BUG - Sum bucket aggregation always returning zero

Elastic Stack Elasticsearch
1

Hi,

I am trying to do a sum bucket using pipeline aggregation path separator.
But sum bucket value is always zero. It doesn't even throw an error.
I don't have any zero values in my data.

{
  "size": 0,
  "aggs": {
"devicelist": {
  "terms": {
    "field": "device",
    "size": 9999},
    "aggs": {
      "currentstatus": {
        "terms": {
          "field": "status.keyword",
          "size": 1,
          "order": {
            "latest": "desc"
          }},
          "aggs": {
            "latest": {
              "max": {
                "field": "time"
              }
            },
            "total": {
              "sum": {
                "field": "statusInt"
              }
            }
      }
    }
  }
},
"sumd": {
  "sum_bucket": {
    "buckets_path": "devicelist>currentstatus['SUCCESS']>total"
  }
}
  }
}
2

can you provide a fully reproducible example including index creation, document indexing and the whole query and the exact elasticsearch version you are using? otherwise this will be hard to reproduce.

Thanks!

1 Like
3

Hi @spinscale ,

Thanks for the reply.
I am using AWS Elasticsearch ver 6.7

Documents are written to index when there is status change from various devices along with time.
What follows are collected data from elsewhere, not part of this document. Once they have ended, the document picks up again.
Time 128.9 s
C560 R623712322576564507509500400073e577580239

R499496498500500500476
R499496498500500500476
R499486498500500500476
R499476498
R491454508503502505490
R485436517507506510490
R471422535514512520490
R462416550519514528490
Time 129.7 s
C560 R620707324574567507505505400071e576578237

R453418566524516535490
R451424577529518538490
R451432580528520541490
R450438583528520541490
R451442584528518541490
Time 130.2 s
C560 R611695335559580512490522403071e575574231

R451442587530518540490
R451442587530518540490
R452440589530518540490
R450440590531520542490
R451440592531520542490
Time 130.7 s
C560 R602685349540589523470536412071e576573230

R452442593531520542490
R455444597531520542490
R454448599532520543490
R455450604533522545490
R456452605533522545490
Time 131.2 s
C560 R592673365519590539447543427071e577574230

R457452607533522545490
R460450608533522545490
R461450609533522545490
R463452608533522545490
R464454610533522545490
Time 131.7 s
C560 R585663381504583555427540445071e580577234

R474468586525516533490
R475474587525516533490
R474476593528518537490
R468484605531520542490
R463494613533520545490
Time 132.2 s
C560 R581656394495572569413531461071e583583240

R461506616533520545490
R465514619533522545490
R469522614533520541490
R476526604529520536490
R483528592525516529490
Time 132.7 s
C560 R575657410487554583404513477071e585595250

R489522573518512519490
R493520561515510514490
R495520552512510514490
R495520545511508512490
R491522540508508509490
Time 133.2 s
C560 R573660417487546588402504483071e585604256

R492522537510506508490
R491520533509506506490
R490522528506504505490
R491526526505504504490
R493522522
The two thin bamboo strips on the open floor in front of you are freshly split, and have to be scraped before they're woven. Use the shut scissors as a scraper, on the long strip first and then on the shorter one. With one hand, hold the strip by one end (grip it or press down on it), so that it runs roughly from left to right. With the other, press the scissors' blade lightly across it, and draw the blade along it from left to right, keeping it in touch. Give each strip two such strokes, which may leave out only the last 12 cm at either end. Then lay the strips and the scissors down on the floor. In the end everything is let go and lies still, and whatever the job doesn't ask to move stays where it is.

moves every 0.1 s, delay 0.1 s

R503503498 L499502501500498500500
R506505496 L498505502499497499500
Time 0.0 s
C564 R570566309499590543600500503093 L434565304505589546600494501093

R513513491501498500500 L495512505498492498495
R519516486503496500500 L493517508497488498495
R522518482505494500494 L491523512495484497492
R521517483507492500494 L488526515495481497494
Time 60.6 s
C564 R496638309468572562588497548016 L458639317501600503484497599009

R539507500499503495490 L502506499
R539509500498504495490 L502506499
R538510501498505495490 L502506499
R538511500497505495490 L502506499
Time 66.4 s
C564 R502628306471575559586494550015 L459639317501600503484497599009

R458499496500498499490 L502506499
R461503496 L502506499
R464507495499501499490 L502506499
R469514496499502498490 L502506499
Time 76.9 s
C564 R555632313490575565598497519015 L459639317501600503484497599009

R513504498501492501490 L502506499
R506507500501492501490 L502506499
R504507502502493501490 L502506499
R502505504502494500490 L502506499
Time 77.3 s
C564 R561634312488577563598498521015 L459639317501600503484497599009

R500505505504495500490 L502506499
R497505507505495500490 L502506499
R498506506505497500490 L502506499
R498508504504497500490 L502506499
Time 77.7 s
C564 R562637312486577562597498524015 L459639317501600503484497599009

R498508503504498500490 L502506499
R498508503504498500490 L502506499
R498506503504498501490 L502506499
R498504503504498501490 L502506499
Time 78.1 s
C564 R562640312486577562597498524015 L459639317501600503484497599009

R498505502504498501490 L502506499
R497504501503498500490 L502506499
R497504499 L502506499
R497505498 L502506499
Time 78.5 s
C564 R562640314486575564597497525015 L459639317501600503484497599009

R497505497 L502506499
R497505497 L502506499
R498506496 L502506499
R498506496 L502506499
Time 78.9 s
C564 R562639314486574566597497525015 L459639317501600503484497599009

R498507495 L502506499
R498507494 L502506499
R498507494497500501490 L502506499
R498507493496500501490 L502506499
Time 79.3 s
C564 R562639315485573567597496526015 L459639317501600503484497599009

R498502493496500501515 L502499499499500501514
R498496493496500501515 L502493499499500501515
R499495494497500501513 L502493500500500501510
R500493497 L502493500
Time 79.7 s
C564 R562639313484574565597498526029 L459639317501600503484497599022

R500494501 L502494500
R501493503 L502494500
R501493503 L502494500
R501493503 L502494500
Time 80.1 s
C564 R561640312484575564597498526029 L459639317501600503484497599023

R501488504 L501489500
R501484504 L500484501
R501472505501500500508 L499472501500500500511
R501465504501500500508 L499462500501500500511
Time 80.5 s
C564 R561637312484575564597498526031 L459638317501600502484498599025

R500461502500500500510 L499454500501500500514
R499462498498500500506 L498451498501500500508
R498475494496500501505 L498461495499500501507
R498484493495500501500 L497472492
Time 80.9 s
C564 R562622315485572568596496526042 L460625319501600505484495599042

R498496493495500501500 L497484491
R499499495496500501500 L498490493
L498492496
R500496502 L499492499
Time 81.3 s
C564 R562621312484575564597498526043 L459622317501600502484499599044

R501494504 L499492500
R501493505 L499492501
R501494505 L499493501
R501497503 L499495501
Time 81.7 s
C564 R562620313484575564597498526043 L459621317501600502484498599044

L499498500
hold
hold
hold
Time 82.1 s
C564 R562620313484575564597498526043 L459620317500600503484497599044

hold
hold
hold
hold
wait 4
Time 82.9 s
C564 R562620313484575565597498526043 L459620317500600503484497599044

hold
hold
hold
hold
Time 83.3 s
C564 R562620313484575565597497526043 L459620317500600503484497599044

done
Mappings and index creation handled by elasticsearch defaults.
The query I have posted in the question is the exact query.

Sample documents

{"time": 03:00, "device": "device3", "status": "SUCCESS", "statusInt": 1}
{"time": 03:00, "device": "device2", "status": "SUCCESS", "statusInt": 1}
{"time": 02:05, "device": "device2", "status": "FAILURE", "statusInt": 0}
{"time": 02:00, "device": "device2", "status": "FAILURE", "statusInt": 0}
{"time": 01:05, "device": "device1", "status": "FAILURE", "statusInt": 0}
{"time": 01:00, "device": "device1", "status": "SUCCESS", "statusInt": 1}

I expect the query to provide the sum_bucket aggreagation value as 2, summing up total aggregation field under the terms device2->SUCCESS and device3->SUCCESS

Use case: In a time series data, logging status from multiple devices, I want to get the latest status per device and count up the number of success devices. Exporting the latest status of all the devices and doing it on the client side is not an option.
That is why I decided to use sum_bucket and buckets_path syntax to select only SUCCESS results.

4

This topic was automatically closed 28 days after the last reply. New replies are no longer allowed.